All orders are shipped UPS Ground unless expedited shipment is requested or required. UPS Ground shipments are 2-5 day delivery. Customers who have provide or will be providing FedEx or UPS account numbers will be billed directly by the carrier. SPS does not charge a handling fee. Facilities using their own shipping accounts are responsible for the fees and under no circumstances is SPS responsible for any charges or fees. All orders ship F.O.B. – SPS

All orders after 4:30PM Eastern Standard Time will be shipped next day unless noted. SPS is not responsible for delays in shipping due to orders arriving after 4:30PM Eastern Standard Time.

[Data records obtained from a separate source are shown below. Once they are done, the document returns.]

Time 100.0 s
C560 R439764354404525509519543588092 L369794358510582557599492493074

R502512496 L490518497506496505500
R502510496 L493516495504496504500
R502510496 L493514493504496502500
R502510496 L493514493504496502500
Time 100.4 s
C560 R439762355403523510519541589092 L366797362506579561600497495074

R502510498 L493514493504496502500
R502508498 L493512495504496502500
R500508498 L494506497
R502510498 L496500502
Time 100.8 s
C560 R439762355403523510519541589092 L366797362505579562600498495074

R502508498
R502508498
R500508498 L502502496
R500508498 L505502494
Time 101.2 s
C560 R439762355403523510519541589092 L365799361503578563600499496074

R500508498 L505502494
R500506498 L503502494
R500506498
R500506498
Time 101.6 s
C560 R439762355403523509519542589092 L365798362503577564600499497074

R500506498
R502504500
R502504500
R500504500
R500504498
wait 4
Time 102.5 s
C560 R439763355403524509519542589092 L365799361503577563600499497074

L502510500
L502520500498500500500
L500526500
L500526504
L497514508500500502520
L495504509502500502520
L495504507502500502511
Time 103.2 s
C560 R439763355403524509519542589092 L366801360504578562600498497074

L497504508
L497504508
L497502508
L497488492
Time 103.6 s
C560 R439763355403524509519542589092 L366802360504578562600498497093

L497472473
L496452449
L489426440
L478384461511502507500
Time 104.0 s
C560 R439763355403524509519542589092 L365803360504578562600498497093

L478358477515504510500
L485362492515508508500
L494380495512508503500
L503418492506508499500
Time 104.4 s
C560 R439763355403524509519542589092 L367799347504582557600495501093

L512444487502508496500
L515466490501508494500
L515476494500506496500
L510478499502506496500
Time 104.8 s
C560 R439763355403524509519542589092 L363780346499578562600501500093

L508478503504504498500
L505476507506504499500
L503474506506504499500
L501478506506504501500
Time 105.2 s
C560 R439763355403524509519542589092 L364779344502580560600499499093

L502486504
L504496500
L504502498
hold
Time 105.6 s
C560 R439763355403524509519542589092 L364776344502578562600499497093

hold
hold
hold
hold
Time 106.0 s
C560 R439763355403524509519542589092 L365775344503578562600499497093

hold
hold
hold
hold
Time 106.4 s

Each order is packaged with care and proper provisions in such a way that:

  1. Item identifications are not lost.

  2. Items are not contaminated.

  3. Items are insulated from breakage.

  4. Items are not subjected to unacceptable degrees of heat, cold, light, moisture, or other adverse influences.

Returns & Replacements

Terms of Sale: In the event there is an issue with your order, contact your sales representative for a Return Merchandise Authorization, otherwise known as an "RMA". Returns will not be accepted without Approval. Returns: In the event of a facility ordering error, items must be returned in the condition they were shipped for a credit less a 10% restocking fee within14 days of delivery. Return shipping is the responsibility of Buyer. Recalls: Item(s) purchased that are subject to an FDA or Manufacturer recall, whether voluntary or involuntary, will be replaced with a non-recalled item at no charge. If supply is unavailable, SPS will issue in the form of credit upon return of item(s). Return shipping is the responsibility ot the Seller. Defective/Damaged: In the event an item is Defective upon opening/use, Buyer will contact Sales Representative. ------ In the event an item is damaged upon arrival, Seller will replace the item at their expense. If supply is unavailable, Seller will issue a full credit. Credit is Valid for 1 year upon issue.